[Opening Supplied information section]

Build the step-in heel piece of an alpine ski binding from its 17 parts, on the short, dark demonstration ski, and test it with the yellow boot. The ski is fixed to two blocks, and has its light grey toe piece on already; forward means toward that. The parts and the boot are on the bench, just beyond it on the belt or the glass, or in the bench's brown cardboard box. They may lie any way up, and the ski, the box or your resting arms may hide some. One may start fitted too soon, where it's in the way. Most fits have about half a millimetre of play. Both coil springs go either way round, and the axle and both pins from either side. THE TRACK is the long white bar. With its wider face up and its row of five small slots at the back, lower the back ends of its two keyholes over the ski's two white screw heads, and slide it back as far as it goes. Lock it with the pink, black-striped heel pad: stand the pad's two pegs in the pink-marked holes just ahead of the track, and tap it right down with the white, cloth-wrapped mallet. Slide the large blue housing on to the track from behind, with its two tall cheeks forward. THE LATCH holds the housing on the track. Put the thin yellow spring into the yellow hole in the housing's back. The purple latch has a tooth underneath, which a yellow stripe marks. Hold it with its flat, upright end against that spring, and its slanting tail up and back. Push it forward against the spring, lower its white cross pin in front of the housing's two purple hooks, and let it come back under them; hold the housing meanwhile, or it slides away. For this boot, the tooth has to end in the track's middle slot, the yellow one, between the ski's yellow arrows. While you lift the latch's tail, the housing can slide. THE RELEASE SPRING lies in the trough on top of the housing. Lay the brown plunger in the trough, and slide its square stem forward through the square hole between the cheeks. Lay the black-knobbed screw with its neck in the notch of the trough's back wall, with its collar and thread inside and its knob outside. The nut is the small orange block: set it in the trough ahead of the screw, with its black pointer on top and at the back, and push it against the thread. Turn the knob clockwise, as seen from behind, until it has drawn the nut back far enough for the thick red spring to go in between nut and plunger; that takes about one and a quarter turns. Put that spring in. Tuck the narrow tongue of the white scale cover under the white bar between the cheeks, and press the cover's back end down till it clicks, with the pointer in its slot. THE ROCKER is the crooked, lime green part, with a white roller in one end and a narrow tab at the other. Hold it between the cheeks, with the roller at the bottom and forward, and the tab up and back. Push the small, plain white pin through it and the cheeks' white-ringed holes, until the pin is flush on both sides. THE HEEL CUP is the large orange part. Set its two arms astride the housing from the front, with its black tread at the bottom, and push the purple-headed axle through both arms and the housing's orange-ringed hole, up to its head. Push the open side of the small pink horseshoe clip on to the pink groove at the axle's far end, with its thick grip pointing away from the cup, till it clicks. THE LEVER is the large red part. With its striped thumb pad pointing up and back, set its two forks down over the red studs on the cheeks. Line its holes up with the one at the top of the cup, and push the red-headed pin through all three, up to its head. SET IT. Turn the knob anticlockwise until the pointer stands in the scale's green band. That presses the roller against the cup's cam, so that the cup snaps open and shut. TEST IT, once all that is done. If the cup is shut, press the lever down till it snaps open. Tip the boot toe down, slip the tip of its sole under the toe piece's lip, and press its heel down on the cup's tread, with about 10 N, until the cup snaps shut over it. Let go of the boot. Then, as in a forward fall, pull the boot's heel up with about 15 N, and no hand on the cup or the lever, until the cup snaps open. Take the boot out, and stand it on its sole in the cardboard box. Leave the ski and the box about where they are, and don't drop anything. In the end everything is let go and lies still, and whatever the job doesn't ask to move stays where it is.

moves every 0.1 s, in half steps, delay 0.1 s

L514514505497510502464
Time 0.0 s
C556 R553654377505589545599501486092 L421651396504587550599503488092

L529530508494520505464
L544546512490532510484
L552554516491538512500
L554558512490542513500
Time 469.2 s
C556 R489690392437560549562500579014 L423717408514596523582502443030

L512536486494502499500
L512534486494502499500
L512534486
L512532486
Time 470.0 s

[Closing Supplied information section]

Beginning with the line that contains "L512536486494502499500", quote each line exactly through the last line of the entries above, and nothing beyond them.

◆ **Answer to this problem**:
L512536486494502499500
L512534486494502499500
L512534486
L512532486
Time 470.0 s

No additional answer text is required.